Improved selling prices and one-off claims helped Mesaieed Petrochemical Holding Company (MPHC) report a 13% increase year-on-year in net profit to QR805.91mn in the first nine months of this year.
The company, a subsidiary of Qatar Petroleum, said its financial performance “significantly exceeded” the group’s budget expectations.
The profit for the period was aided by recognition of a tax refund of approximately QR74.3mn for the period, said a spokesman of MPHC, one of the region’s premier diversified petrochemical conglomerates with interests in the production of olefins, polyolefin, alpha olefins and chlor-alkali products.
“The group continued to benefit from the supply of competitively priced ethane feedstock and fuel gas under long-term supply agreements,” he said, adding this contracting arrangement is an important value driver for the group’s profitability in a challenging market condition.

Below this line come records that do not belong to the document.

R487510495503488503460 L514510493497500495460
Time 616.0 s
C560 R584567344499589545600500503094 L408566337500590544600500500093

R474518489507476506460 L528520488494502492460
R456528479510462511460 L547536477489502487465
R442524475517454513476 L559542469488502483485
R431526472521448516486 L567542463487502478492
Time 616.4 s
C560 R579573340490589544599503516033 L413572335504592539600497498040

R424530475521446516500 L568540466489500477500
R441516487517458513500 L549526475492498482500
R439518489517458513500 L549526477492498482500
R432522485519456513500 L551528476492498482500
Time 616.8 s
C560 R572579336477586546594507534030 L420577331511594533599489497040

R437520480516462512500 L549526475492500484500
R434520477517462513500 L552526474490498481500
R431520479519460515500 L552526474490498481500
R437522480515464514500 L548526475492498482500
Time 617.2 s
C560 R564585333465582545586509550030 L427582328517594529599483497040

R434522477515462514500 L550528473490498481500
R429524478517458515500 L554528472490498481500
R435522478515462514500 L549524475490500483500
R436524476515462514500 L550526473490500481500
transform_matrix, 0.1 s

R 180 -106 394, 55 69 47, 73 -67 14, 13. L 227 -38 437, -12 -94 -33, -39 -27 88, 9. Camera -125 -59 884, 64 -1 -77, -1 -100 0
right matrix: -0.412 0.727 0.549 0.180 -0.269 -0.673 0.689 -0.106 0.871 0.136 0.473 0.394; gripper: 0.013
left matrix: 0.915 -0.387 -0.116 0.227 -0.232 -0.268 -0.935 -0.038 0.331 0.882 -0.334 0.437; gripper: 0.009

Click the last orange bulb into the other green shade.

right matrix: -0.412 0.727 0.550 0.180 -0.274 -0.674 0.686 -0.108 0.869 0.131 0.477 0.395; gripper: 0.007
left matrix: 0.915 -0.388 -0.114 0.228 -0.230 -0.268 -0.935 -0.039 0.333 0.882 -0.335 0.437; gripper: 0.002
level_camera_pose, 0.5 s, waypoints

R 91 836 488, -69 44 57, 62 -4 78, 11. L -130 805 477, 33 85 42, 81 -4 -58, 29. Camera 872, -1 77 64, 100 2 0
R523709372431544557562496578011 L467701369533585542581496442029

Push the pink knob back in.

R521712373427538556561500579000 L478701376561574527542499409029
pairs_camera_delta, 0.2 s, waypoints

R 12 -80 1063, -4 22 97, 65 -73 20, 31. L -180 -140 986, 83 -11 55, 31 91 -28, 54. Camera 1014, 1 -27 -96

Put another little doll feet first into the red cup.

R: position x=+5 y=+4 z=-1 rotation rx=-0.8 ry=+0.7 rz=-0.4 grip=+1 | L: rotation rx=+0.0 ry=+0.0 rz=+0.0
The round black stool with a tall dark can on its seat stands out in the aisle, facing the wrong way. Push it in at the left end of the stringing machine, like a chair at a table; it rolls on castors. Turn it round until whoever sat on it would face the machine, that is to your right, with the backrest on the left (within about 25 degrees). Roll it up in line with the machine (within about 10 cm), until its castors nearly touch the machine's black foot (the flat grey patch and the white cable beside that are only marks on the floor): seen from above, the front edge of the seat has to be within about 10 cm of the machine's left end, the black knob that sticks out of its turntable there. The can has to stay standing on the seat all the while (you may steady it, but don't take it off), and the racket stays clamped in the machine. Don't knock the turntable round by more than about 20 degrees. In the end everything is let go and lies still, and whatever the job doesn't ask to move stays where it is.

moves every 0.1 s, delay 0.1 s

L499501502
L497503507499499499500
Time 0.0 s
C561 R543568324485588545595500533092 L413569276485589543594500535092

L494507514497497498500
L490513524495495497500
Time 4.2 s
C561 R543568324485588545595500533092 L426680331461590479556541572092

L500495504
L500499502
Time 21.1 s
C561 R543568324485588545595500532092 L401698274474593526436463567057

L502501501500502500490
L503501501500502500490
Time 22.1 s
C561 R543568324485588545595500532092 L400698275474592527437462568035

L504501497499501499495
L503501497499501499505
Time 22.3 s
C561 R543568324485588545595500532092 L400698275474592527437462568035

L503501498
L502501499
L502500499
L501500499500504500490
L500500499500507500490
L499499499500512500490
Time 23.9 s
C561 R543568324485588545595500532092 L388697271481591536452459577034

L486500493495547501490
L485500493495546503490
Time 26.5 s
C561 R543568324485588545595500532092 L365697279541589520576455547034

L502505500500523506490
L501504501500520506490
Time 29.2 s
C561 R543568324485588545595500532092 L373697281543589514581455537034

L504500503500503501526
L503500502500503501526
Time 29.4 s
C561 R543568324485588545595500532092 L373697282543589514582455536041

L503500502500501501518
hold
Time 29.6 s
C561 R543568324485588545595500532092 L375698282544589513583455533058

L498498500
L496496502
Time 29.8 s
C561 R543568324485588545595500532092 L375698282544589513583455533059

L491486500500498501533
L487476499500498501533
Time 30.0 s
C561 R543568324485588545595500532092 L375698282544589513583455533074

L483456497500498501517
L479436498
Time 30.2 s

The company’s share of results from joint ventures witnessed more than 11% increase to QR722.53mn and interest income by about 71% to QR20.48mn.
MPHC also brought down its general and administrative expenses by more than 5% to QR12.19mn.
Total assets were valued at QR14.48bn, comprising current assets of QR1.29bn and non-current assets of QR13.19bn at the end of September 30 this year.
Total equity stood at QR14.33bn on a capital base of QR12.56bn and earnings-per-share stood at QR0.64 during January-September this year.
The closing cash position stood at a robust QR1.1bn at the end of nine-month ended September 30, 2017, even after paying the previous years’ dividends of QR724.2mn.